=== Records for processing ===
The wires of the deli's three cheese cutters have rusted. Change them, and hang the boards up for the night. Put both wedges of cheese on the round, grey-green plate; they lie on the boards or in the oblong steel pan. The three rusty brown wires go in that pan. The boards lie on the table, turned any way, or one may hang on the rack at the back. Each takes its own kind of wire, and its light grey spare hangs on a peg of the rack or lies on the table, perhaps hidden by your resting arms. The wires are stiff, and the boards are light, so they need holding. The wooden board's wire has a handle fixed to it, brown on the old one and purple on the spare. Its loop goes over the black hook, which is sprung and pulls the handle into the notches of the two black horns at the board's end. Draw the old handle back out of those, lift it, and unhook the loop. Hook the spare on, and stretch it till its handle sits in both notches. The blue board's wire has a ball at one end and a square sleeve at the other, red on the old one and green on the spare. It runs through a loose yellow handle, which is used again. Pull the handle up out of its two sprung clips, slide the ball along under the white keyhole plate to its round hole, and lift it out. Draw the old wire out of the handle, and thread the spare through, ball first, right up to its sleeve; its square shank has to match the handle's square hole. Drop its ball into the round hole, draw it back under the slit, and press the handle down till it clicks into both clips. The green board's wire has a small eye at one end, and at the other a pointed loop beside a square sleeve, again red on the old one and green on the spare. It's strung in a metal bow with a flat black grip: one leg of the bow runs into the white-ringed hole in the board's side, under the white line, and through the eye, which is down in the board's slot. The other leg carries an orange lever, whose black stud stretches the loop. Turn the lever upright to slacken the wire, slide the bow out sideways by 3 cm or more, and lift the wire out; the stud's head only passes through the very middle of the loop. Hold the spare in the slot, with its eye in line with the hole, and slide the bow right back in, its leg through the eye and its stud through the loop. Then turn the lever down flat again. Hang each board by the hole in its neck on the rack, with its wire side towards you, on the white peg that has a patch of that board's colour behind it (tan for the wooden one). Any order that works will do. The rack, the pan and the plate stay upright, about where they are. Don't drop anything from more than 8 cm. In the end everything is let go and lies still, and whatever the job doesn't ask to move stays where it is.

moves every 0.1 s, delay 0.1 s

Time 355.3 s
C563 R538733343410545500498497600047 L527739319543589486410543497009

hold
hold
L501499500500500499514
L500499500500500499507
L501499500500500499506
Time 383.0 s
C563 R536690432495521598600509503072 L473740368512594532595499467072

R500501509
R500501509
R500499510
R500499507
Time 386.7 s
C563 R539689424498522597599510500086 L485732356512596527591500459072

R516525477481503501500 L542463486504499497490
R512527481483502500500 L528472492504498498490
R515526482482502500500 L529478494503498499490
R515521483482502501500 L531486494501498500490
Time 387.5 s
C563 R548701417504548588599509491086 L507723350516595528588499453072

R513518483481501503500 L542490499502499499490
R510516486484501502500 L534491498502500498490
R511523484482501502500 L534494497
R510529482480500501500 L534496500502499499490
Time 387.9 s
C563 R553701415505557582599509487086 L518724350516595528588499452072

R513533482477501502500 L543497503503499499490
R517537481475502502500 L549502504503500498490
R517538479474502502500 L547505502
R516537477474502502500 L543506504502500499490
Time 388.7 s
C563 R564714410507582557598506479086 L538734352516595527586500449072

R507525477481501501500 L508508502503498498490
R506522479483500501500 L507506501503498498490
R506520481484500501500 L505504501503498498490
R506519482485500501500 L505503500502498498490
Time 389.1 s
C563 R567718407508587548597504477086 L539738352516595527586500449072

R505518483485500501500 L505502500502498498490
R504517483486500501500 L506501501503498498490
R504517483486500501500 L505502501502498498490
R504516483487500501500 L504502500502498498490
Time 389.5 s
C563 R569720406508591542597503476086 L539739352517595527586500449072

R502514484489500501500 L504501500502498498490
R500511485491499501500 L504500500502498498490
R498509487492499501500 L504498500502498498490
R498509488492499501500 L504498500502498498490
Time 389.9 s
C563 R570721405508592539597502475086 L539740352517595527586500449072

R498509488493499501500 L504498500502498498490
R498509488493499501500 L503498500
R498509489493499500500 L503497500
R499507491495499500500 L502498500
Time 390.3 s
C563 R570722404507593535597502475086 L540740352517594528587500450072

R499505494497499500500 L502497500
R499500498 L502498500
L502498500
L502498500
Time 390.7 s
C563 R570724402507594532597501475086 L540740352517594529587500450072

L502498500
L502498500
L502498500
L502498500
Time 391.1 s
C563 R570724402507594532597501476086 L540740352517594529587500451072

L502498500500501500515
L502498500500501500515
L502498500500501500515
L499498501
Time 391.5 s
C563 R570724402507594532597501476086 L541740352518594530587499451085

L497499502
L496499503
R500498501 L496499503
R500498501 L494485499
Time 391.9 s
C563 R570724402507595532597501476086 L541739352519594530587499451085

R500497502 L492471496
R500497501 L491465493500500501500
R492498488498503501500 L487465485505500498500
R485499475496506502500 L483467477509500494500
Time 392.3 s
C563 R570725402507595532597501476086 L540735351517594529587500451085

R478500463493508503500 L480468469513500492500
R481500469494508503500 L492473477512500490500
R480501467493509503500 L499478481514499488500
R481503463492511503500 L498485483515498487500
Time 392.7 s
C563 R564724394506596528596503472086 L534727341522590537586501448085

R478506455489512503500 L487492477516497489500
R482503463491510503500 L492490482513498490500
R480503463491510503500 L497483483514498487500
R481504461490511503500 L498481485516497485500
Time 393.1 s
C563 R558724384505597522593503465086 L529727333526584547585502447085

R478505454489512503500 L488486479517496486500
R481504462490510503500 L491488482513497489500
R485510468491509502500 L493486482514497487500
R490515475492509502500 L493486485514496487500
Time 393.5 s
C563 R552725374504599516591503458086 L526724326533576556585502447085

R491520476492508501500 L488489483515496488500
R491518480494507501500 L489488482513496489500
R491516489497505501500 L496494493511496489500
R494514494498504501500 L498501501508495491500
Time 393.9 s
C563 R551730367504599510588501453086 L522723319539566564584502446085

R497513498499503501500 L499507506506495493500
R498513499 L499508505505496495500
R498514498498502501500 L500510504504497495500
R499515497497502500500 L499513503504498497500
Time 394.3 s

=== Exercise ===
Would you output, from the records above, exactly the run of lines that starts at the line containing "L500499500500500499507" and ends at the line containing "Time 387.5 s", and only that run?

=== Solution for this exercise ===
L500499500500500499507
L501499500500500499506
Time 383.0 s
C563 R536690432495521598600509503072 L473740368512594532595499467072

R500501509
R500501509
R500499510
R500499507
Time 386.7 s
C563 R539689424498522597599510500086 L485732356512596527591500459072

R516525477481503501500 L542463486504499497490
R512527481483502500500 L528472492504498498490
R515526482482502500500 L529478494503498499490
R515521483482502501500 L531486494501498500490
Time 387.5 s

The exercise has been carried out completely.